Paso 1: import the necessary dependencies

import numpy as np
import pandas as pd

Paso 2: read and load the data set

df = pd.read_csv('weight-height.csv')
df.sample(5)

data height

Paso 3: Sketch the distribution graph of the characteristic of “height”

sns.distplot(df['Height'])

Paso 4: Sketch the box plot of the characteristic of “height”

sns.boxplot(df['Height'])

plot height

Paso 5: Find the upper and lower limit

upper_limit = df['Height'].quantile(0.99)
lower_limit = df['Height'].quantile(0.01)

Paso 7: apply trim

new_df = df[(df['Height'] <= 74.78) & (df['Height'] >= 58.13)]

Paso 8: Compare the distribution and the box plot after clipping

sns.distplot(new_df['Height'])
sns.boxplot(new_df['Height'])

Detect and remove outliers by clipping the boxplot

👉 Winsorización:

Paso 9: Apply limitation (Winsorización)

df['Height'] = np.where(df['Height'] >= upper_limit,
        upper_limit,
        np.where(df['Height'] <= lower_limit,
        lower_limit,
        df['Height']))

Paso 10: Compare distribution and box plot after constraint

sns.distplot(df['Height'])
sns.boxplot(df['Height'])

boxplot post limit Detect and remove outliers

This completes our percentile-based technique!!

Final notes

Thank you for reading!

If you liked this and want to know more, visit my other articles on data science and machine learning by clicking on the Link

Feel free to contact me at Linkedin, Email.

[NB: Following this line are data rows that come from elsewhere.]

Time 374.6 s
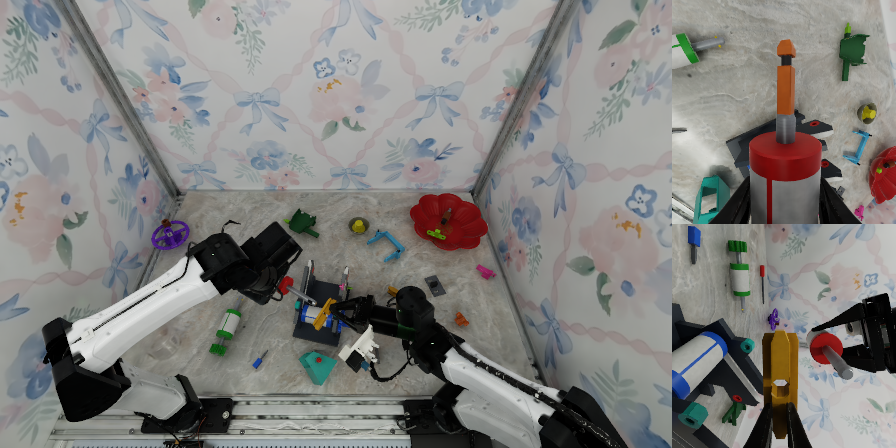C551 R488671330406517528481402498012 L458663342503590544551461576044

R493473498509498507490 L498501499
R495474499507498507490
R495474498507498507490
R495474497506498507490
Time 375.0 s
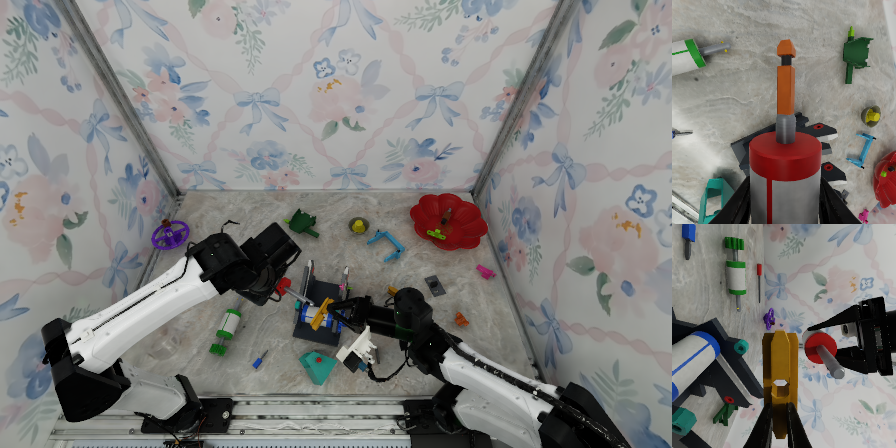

Anything not mentioned or do you want to share your thoughts? Feel free to comment below and I'll get back to you.

About the Author

Chirag Goyal

Nowadays, I am pursuing my Bachelor of Technology (B.Tech) in Computer Science and Engineering from Indian Institute of Technology Jodhpur (IITJ). I am very excited about machine learning, deep learning and artificial intelligence.

The media shown in this article is not the property of DataPeaker and is used at the author's discretion.

Subscribe to our Newsletter

We will not send you SPAM mail. We hate it as much as you.